18B. (1) Where the Commission—

(a) has been notified of a merger or acquisition under section 18(1), 18(3), 18(3A), 18(12A) or 18A, and

(b) considers it appropriate to do so due to the risk that the merger or acquisition may have an effect on competition in any markets for goods or services in the State,

it may impose an interim measure on one or more undertakings involved in the merger or acquisition.

(2) Where the Commission imposes an interim measure under subsection (1), it shall by notice in writing served on the undertaking on which the measure is imposed—

(a) set out the nature of the interim measure or interim measures imposed, and

(b) specify the period for which the interim measure shall remain in force, which may include such period as is required for the Commission to make a determination under section 21 or section 22 in relation to the merger or acquisition.

(3) Where an interim measure has been imposed on an undertaking in accordance with this section, the Commission may, at any time before the expiry of the period referred to in subsection (2)(b), by notice in writing served on the undertaking on which the interim measure was imposed, vary or revoke the interim measure (including by specifying a period other than the period specified in the original interim measure) and, in the case of an interim measure that is varied, the interim measure shall apply on the terms set out in such notice.

(4) Where an undertaking fails to comply with an interim measure imposed on it in accordance with this section, the undertaking, or a person in control of the undertaking (within the meaning of section 18(11) ), shall be guilty of an offence and shall, subject to subsection (5), be liable—

(a) on summary conviction, to a fine not exceeding €3,000,

(b) on conviction on indictment, to a fine not exceeding €250,000.

(5) Subsection (4) operates so that if the contravention concerned continues one or more days after the date of its first occurrence, the undertaking or person referred to in that subsection is guilty of a separate offence under that subsection for each day that the contravention occurs; but in respect of the second or subsequent offence of which he or she is guilty by reason of that continued contravention, subsection (4) will have effect as if—

(a) in paragraph (a) of that subsection, “€300” were substituted for “€3,000”, and

(b) in paragraph (b) of that subsection, “€25,000” were substituted for “€250,000”.

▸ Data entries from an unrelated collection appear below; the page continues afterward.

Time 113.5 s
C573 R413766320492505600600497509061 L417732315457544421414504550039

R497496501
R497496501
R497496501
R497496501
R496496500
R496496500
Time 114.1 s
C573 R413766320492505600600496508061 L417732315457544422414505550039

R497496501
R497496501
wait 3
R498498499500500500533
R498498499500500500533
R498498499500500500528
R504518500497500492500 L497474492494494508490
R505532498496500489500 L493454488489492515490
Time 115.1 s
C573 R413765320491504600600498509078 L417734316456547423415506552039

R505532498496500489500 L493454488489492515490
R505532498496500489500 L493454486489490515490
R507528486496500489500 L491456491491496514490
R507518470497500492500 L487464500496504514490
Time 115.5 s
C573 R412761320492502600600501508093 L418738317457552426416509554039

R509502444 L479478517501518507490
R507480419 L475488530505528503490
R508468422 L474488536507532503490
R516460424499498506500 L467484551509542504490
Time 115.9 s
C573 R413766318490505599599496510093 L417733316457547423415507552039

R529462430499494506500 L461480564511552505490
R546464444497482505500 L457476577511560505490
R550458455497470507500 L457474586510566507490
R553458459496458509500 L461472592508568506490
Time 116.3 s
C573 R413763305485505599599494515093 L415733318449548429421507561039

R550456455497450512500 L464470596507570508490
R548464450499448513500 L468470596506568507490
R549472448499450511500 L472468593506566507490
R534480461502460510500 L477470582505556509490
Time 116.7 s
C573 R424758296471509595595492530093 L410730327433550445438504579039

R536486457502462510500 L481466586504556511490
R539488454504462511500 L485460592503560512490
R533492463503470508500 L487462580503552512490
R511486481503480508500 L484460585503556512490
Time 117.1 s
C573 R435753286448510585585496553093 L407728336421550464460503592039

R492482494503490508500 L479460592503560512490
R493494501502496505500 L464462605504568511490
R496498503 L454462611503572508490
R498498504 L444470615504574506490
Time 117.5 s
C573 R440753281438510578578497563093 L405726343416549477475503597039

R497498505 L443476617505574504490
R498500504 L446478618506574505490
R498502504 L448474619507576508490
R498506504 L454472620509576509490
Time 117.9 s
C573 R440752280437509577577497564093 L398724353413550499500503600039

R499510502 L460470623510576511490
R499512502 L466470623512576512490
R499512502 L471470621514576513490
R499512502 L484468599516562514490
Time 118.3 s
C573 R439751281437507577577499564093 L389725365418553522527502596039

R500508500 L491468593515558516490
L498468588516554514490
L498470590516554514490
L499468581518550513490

(6) In this Part, ‘interim measure’ means a measure that is imposed by the Commission in accordance with this section requiring an undertaking involved in a merger or acquisition—

(a) to refrain from taking any step, or such steps as may be specified by the Commission, towards putting the merger or acquisition into effect, or from further putting it into effect, or

(b) to take such actions as may be specified by the Commission for the purpose of mitigating the impact of any step already taken by such undertaking towards putting the merger or acquisition into effect,

and without prejudice to the generality of the foregoing includes—

(i) imposing on the undertaking obligations as to the carrying on of any activities or the safeguarding of any assets,

(ii) providing for the carrying on of any activities or the safeguarding of any assets either by the appointment of a person to conduct or supervise the conduct of any activities (on such terms and with such powers as may be specified or described in the measure) or in any other manner, and

(iii) imposing obligations preventing the undertaking from—

(I) closing or selling sites,

(II) selling or failing to maintain equipment,

(III) degrading service levels,

(IV) terminating the employment of key employees,

(V) integrating IT systems,

(VI) failing to participate in a tender process,

(VII) discontinuing products, or

(VIII) exchanging confidential commercially sensitive information.”.